- Home
-
- Luar Negeri
-
- Mengagetkan Kebijakan Baru...
Mengagetkan Kebijakan Baru Ini, Inggris Akan Larang TikTok dalam Perangkat Seluler Pemerintah
Jumat, 17 Mar 2023, 00:13 WIBJakarta - Mengagetkan kebijakan baru ini. Aplikasi video pendek nan populer dari Tiongkok, TikTok, bakal segera dilarang digunakan dalam perangkat seluler pemerintah Inggris.
Sky News melaporkan pada Kamis bahwa Menteri Sekretaris Kabinet Oliver Dowden akan menyampaikan pernyataan di depan parlemen Inggris sore ini mengenai keamanan perangkat-perangkat pemerintah.
Menurut Sky News, Dowden kemudian akan melarang TikTok digunakan dalam perangkat-perangkat seluler pemerintah.
Aplikasi berbagi video singkat dari Tiongkok itu tengah dicermati oleh sejumlah negara, khususnya di Barat, karena kaitannya dengan keamanan dan privasi data. Mereka khawatir TikTok digunakan sebagai sarana mempromosikan suara-suara pro-Tiongkok atau mengumpulkan data pengguna.
TikTok sendiri sudah berulang kali membantah tuduhan semacam itu.

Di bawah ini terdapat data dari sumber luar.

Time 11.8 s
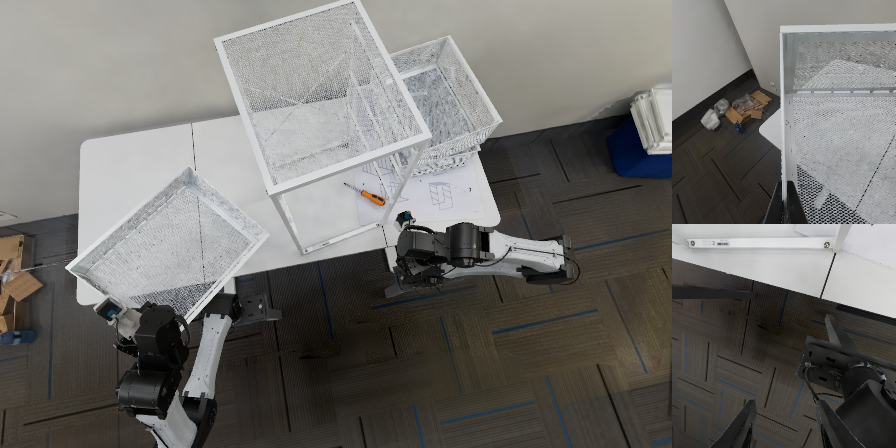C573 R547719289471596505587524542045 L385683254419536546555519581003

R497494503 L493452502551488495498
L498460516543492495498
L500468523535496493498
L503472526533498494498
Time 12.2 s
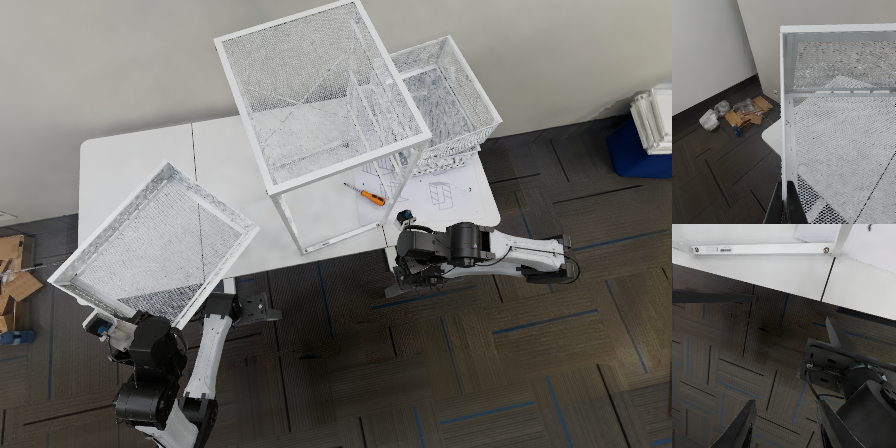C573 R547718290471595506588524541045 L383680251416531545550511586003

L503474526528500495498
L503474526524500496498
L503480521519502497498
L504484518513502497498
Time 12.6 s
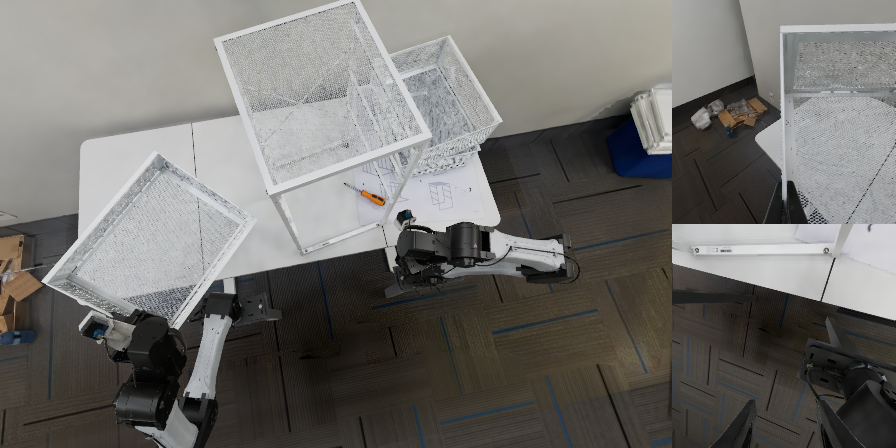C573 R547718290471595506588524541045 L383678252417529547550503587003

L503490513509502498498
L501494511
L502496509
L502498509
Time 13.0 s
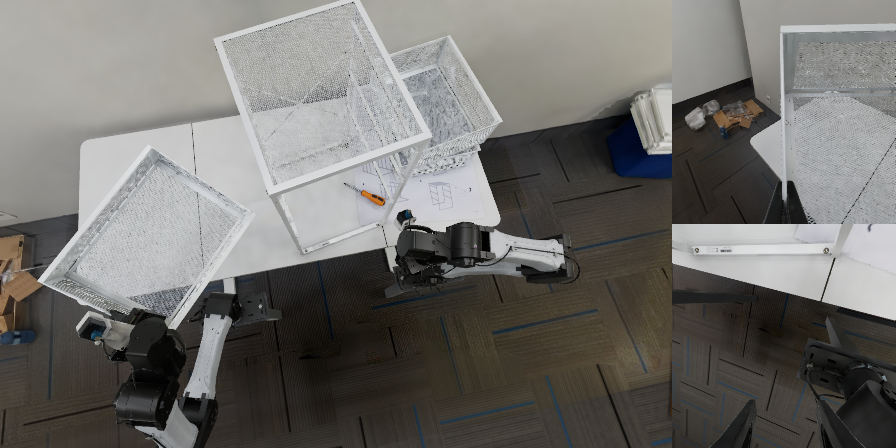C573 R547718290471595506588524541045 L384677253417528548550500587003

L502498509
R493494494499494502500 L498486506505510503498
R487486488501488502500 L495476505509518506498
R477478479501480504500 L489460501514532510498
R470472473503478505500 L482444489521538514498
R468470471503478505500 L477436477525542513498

Komisi Uni Eropa dan sejumlah negara bagian di Amerika Serikat, serta Kongres AS, sudah mengeluarkan larangan penggunaan aplikasi ini karena khawatir bakal menjadi sarana melancarkan serangan siber.
Perdana Menteri Inggris Rishi Sunak sendiri mengaku mencermati perkembangan itu dan menyatakan Inggris mengikuti langkah yang diambil sekutu-sekutu Inggris.
Belum lama pekan ini, Menteri Keamanan Tom Tugendhat berkata kepada Sky News bahwa dia sudah meminta Pusat Keamanan Siber Nasional (NCSC) agar menyelidiki aplikasi ini guna memastikan keamanan dan kebebasan proses diplomatik Inggris.
Tahun lalu parlemen Inggris menutup akun TikTok mereka setelah para anggota parlemen mengkhawatirkan kaitan perusahaan media sosial itu dengan Tiongkok.
TikTok menyebut larangan Pemerintah Inggris salah sasaran dan didasarkan pada miskonsepsi yang mendasar. TikTok juga menyatakan akan kecewa sekali seandainya Pemerintah Inggris melarang penggunaan aplikasi ini.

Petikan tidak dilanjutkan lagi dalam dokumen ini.